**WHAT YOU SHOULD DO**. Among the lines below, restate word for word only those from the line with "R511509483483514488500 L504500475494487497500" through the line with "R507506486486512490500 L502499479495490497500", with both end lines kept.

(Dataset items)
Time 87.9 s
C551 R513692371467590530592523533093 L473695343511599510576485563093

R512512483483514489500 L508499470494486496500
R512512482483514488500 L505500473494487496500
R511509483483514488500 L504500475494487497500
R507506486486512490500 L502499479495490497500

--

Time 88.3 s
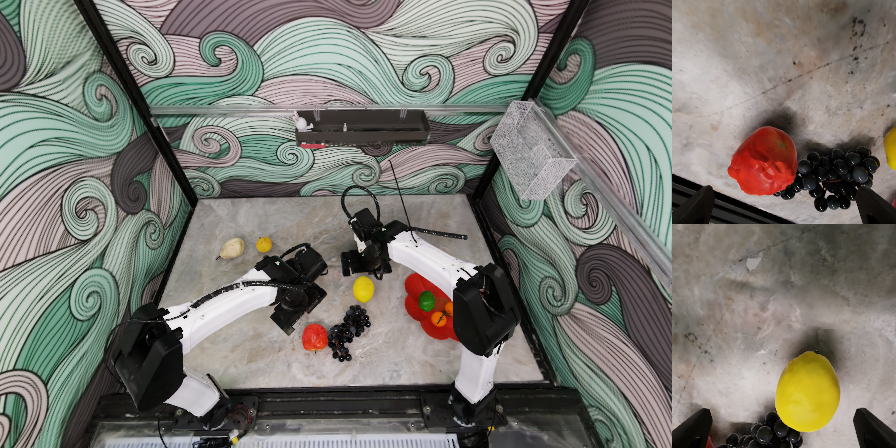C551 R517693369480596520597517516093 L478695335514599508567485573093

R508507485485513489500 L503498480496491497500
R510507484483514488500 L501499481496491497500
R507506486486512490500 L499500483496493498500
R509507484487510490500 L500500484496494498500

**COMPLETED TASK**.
R511509483483514488500 L504500475494487497500
R507506486486512490500 L502499479495490497500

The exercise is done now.